What's it like to visit a place where you're haunted by painful memories? 'I was afraid that a visit to the world’s capital of romance would rekindle my own heartbreak,' writes Ana Santos.

I was maybe 22 when I first started what I called “My Paris Fund.” I put in every peso, every centavo I could save into a bank account so I could have enough for a trip to Paris someday.

When the amounts in the bank account became a little more significant, I invested it little by little into the stock market.

Then the 1997 regional market came crashed. My stocks were worth just a little more than toilet paper and my dream of going to the City of Light was dashed.

Later, an opportunity came again to visit Paris, my honeymoon. I honeymooned in Paris. The use of the words “my” and “I” rather than “we” or “us” is deliberate and appropriate. Somewhere between Manila and Charles de Gaulle, it became clear to me that the union wasn’t going to work. And a little more than a year later, the marriage ended. It would have probably been a lot sooner if I didn’t have a baby in between and was temporarily restricted and immobilized during the pregnancy.

A baby that I learned, when I backtracked, was conceived in a small, quaint Italian village called Assisi.

Being a first-time mother, a newly separated wife, and a working woman was daunting and overwhelming. I did not have a back-up plan and I did not have a safety net—unless you count my steely determination to stand by my decision as a safety net.

The only way I knew how to deal with my new normal was to forget. It was the only way I knew to move on; it was the only way I knew I could somehow function.

I called it my oblivion – this non-selective way of erasing memories that were so painful that they were debilitating. And in my oblivion, I forgot Paris. Except for seeing the Eiffel Tower for the first time, the Mona Lisa and the friendly French waiter who played charades with me and enacted everything on the menu to make sure I did not order something too exotic, Paris became just a place I had once been to and once visited. 

For many years, I looked at Paris from the eyes of a distant admirer and enjoyed it at arm’s length, from photos posted by friends. I lived vicariously through vacation photos posted by friends, content to see others enjoy the city, which was nothing more than a vague memory.

Again 

Last May, 13 years after my first visit I went back to Paris again. I was alone this time, a journalist on assignment rather than a tourist.

I was thankful for the distraction of managing respondent schedules, navigating my way out of Paris to the suburbs to meet them at their homes. It took my mind off my own ambivalence. I was afraid to sit in a place and have memories that had long been erased come back at me. I was afraid that wandering through the city would make me face my old failures.

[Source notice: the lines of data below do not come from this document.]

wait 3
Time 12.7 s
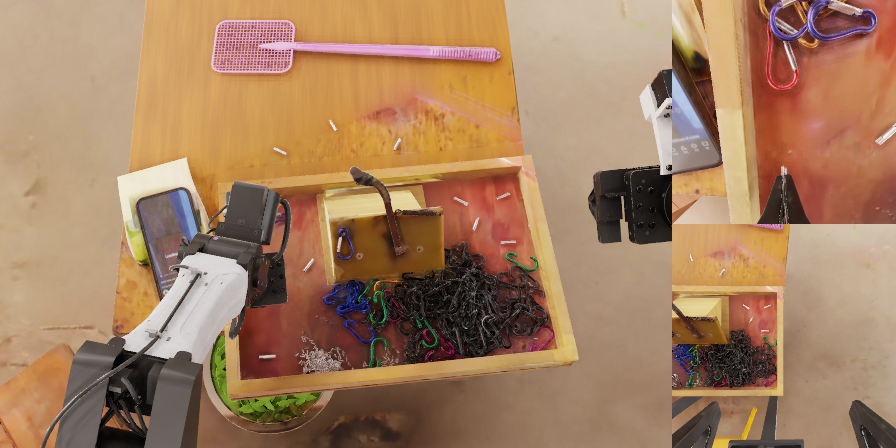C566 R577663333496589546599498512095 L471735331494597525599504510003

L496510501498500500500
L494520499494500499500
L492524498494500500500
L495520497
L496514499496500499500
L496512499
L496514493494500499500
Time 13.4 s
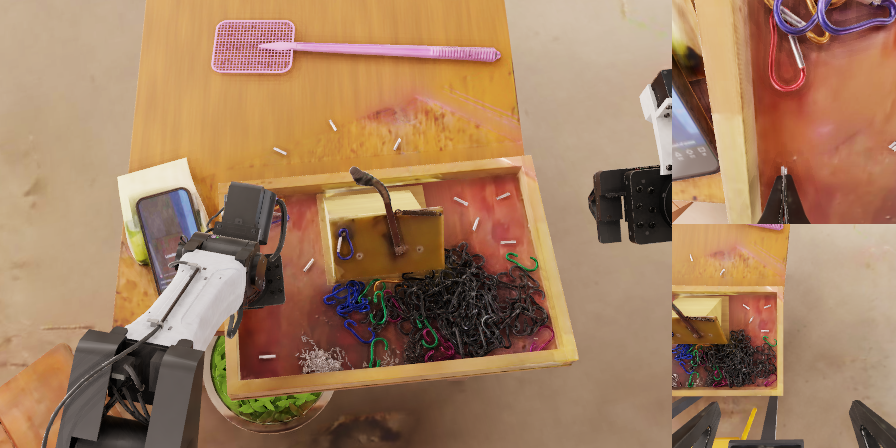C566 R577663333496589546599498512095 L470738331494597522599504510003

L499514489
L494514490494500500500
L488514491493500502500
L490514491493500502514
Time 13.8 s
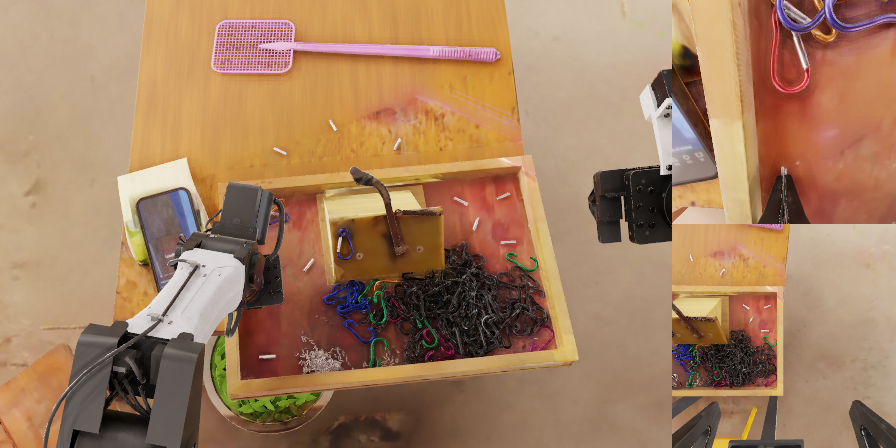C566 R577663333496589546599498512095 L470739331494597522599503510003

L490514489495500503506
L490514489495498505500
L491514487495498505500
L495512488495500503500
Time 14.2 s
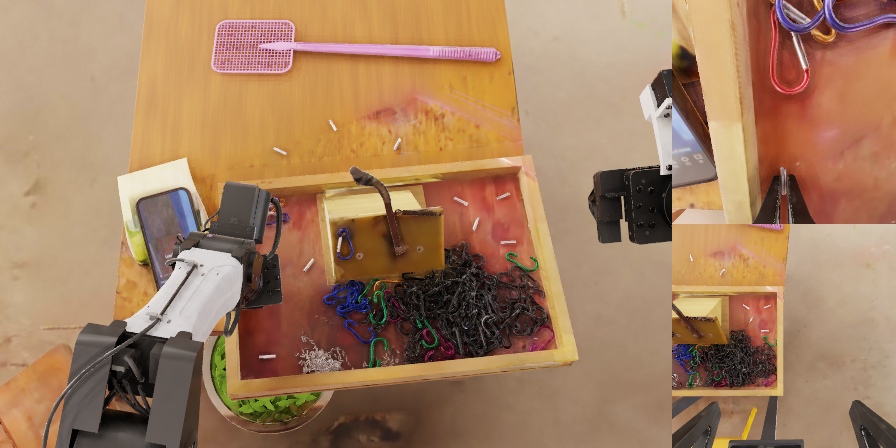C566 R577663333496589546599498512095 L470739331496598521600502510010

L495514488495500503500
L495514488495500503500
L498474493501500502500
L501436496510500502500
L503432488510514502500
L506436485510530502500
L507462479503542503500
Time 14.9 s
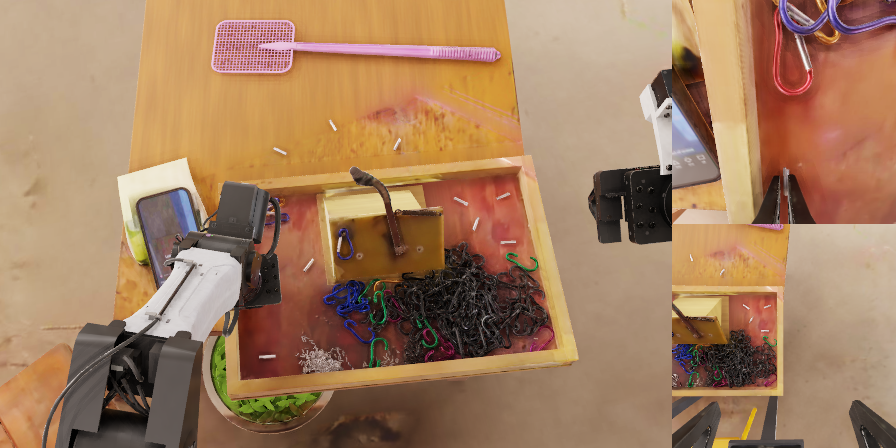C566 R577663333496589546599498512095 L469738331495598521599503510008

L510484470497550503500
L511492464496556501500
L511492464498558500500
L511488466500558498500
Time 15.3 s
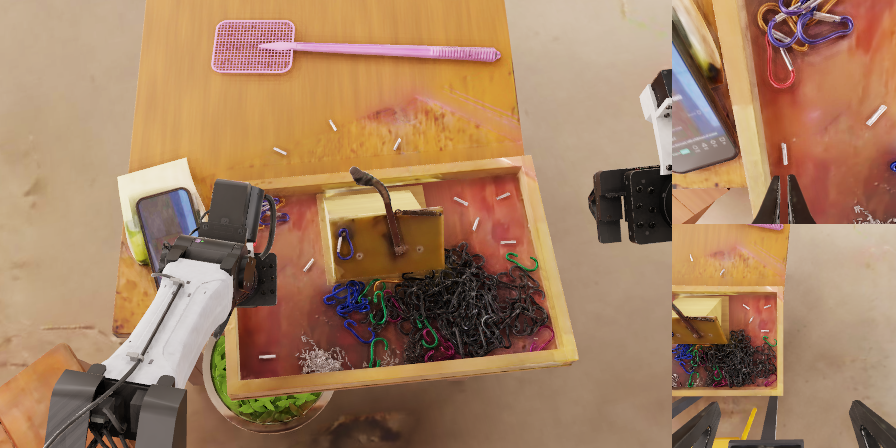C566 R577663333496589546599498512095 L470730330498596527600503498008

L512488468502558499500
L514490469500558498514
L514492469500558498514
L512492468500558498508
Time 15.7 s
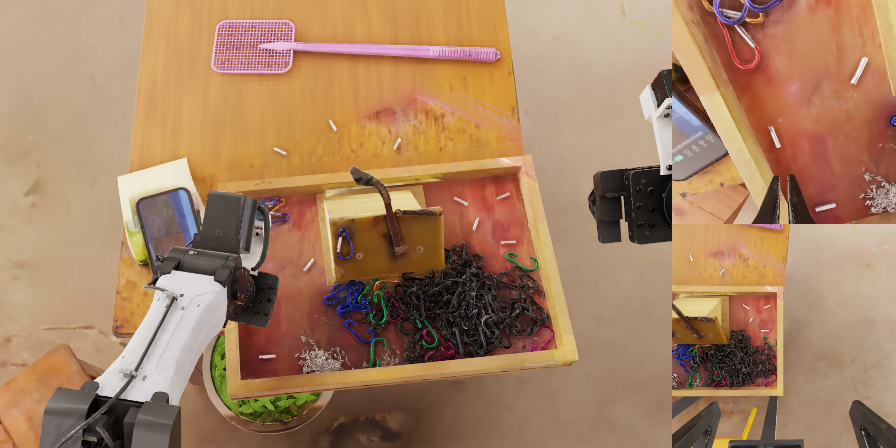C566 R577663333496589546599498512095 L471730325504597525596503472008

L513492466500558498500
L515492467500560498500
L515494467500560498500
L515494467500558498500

I was afraid that a visit to the world’s capital of romance would rekindle my own heartbreak.

In a way, I was also hopeful. I was hopeful that the years that had gone by would allow me to face those memories and finally acknowledge them for what they really were – memories of another time, another life, another person who had very little resemblance to the person I am now.

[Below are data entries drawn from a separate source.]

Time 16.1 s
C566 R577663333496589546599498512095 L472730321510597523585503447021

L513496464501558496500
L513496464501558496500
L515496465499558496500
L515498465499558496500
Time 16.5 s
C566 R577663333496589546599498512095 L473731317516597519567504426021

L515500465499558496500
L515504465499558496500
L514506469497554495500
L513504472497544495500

SACRE COEUR. The basilica is a popular tourist spot in Paris. Photo by Ian Langsdon/EPA

On my last day in Paris, an interview with my last respondent ended early and I had just enough time to visit Sacrè Coeur before going to the airport. I did not get to go there on my first and last visit and thought it would be fitting that my last stop would be the highest point of with city. 

I climbed up the 90-something steps to reach the foot of the basilica and looked at the city sprawled out in front of me, and thought back to the days that had gone by.

It had rained almost every day that I was there, but it did nothing to take away from the beauty of the city. I met, interviewed and got to know fellow Filipinos working in Paris as domestic workers or garde d’enfants,or babysitters/nannies. The city’s historic landmarks and dazzling lights did nothing to assuage their homesickness and their longing to be with the families back home.  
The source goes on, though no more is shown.